Edward Jeaffreson Jackson
Edward ‘Jeaff’ Jackson was born in the middle-class London suburb of Islington in 1862.
There was then already strong interest in the revival of vernacular English design and craftsmanship from the medieval period and earlier. AWN Pugin and John Ruskin were strong advocates of Gothic design. William Morris was beginning the career that would see him become the ‘prophet’ of the Arts and Crafts movement which expressed an utopian hope that beauty might be infused into the lives of the working class and the hardships of life ameliorated in the process.
As a trainee architect and student between 1879 and 1884, Jackson was influenced by the work of the architect Richard Norman Shaw whose revival designs evoked the architecture of earlier centuries – the so-called ‘Queen Anne style’.
Newly married, Jackson left for Australia in 1884 before completing his studies. He thereby joined other significant British emigré architects such as Walter Liberty Vernon, Howard Joseland and John Sulman who brought English styles to Sydney as the city’s middle class suburbs were expanding and providing a canvas for their designs. Jackson moved to North Sydney (then St Leonards) shortly after and joined the Colonial Architect’s Department where he worked on a Gothic design for the Medical School at Sydney University.
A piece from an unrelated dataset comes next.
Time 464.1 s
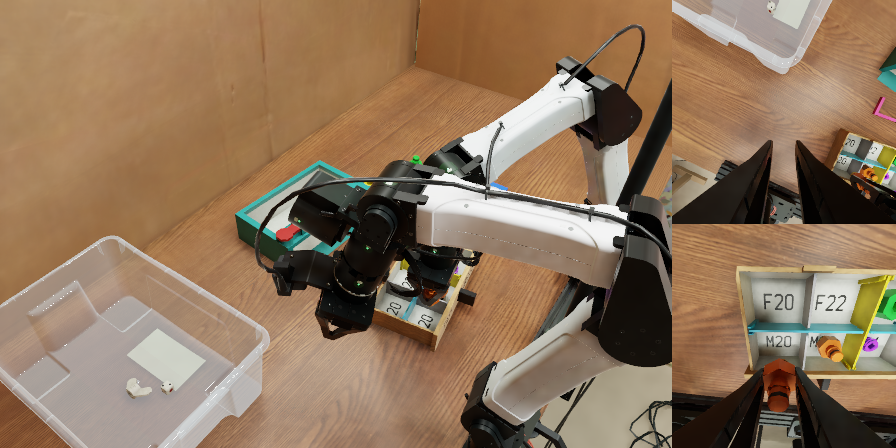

The Jacksons had two daughters in North Sydney and Jeaff became the church warden of the local Anglican Church, St Thomas’. He designed the small vicarage for the rector there – a building which still stands near the church. In 1895/96 he designed a house called 'Hanney' (now demolished) in Alfred Street, that would become his family home by 1900.
Jackson’s local influence is most apparent in the work of BJ Waterhouse who designed several large Arts and Crafts style homes on the harbour foreshore in the early 1900s. But his ideas also helped develop the house types commonly known as ‘Federation-style’. Jackson’s ‘Tregoyd’, built in 1900 in Mosman, is an important early example of this style. He pioneered the use of the red terracotta roof tiles that came to characterise Sydney's Federation-era architecture. But before Jackson returned to England in 1908, ‘with much heart-hurt’, he regretted the spread of what he called ‘scarlet fever’ across Sydney’s suburbs. Then Jackson did not think a national style had yet developed but ‘had nothing but praise’ for his Australian peers.